To upload RPMs to ZENworks Linux Management, do the following
- Log in to the ZENworks management interface.
- Select the Bundle tab in the ZENworks interface.
- Select New, then Bundle from the drop-down menu.
- Select RPM Package Bundle and click Next.
- Enter a Name, and optionally a Display Name and Description. Click Next. (See Figure 1.)
- Click on Upload RPM. Click Browse and go to the /tmp/var directory. Select the RPM you created. Click Open. The name of the file should appear in the text field. Click OK, then click Next. (See Figure 2.)
- Leave the settings for the Pre- and Post-distribution scripts at "None." Click Next and repeat it for the following dialog. (See Figure 3.)
- At the confirmation screen, click Finish. There will be a pause, then you should see a success screen. Click OK.
> RPM Distribution Using ZENworks
Now that we have developed a profile, created an RPM for that profile and uploaded it into ZENworks Linux Management, it's time to distribute that profile to our target machines. Just a few more steps and we'll be finished!
- Log in to the ZENworks management interface (if you have not already).
- Select the Bundle tab in the ZENworks interface.
- You should see the name of the bundle you created in the previous section (such as apparmor-profile-gaim-1.1.rpm). Click on it.
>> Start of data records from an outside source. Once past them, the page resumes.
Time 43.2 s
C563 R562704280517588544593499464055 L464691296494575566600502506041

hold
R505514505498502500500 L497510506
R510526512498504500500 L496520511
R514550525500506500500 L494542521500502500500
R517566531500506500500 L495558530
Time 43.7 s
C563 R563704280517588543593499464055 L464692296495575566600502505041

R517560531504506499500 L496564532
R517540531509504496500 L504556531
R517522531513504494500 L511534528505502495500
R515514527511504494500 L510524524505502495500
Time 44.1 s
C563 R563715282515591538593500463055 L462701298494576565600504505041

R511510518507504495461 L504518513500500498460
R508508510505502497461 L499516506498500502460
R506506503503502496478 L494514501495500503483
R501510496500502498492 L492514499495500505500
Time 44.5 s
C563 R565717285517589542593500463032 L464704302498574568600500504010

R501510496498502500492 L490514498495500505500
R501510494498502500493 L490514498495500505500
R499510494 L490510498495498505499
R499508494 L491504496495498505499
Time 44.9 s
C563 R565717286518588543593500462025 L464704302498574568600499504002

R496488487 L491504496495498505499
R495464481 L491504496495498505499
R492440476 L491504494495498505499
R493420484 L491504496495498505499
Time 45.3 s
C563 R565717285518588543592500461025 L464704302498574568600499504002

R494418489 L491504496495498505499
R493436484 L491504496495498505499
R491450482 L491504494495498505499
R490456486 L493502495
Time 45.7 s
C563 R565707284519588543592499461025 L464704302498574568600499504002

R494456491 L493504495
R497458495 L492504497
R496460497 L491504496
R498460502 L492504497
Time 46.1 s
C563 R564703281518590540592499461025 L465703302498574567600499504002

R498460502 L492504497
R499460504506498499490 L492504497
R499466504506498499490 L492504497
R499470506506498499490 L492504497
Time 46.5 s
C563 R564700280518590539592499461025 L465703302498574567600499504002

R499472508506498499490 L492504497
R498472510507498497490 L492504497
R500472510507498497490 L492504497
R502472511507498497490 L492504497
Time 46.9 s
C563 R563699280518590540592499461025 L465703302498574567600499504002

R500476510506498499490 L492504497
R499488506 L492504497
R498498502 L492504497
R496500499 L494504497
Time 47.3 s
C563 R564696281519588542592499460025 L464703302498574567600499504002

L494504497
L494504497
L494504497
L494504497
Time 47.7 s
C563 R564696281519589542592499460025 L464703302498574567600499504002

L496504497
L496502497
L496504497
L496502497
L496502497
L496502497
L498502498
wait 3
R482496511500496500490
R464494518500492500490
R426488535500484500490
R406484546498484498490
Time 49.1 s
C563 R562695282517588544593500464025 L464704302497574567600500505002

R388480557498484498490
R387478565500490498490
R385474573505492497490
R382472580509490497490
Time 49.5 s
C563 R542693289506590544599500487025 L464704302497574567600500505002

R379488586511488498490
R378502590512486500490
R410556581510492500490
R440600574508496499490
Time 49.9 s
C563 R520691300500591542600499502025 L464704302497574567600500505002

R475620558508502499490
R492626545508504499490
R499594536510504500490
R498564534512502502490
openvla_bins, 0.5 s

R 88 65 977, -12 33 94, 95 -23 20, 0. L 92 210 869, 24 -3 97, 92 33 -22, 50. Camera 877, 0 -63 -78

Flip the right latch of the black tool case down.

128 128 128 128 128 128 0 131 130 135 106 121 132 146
- Select Add from the drop-down menu. Select Add again at the next screen. Now you will see a pop-up box. Select the appropriate group from the list, such as Workstations. Click OK. Click Next.
- Select Relative to Refresh from the dropdown menu for both of the following forms. Click Next each time. At the Special Flags screen, click Next.
- At the confirmation screen, click Finish.
> Confirming the Bundle Installation
ZENworks bundle updates work on a schedule, and the bundle installation will occur on the next scheduled refresh.
> Checking Bundle Status
You can check for success or error messages in the bundles screen by clicking on the name of the bundle. You may also click on Refresh link on the right-side menu to see pending events related to the bundle.
> Checking or Changing the Refresh Schedule
- Select the Device tab.
- Select the appropriate group related to the host you want to configure.
- Select the device (hostname or system alias).
- Select Settings.
- Select the Device Refresh Schedule tab.
- If you previously changed the refresh schedule, skip this step. This option will not be available. Otherwise, click the Override settings link.
- Change the Days, Hours and Minutes fields to the numbers you want. For example: "0" Days, "0" Hours, "30" Minutes, will make the system refresh every 30 minutes.
Note: The refresh schedule will not be updated until the next refresh event.
AppArmor secures individual applications against latent defects and protects an entire system against a particular threat, such as a network attack, by protecting all applications that face the network. AppArmor was designed for usability to meet the needs of most Linux users, both home and enterprise. SUSE Linux Enterprise includes the AppArmor framework, a set of default security profiles and a comprehensive tool set for developing custom profiles. ZENworks Linux Management is a powerful solution to deploy, manage and maintain Linux resources. Using ZENworks Linux Management, you can easily deploy AppArmor profiles from a central location to multiple machines in your enterprise.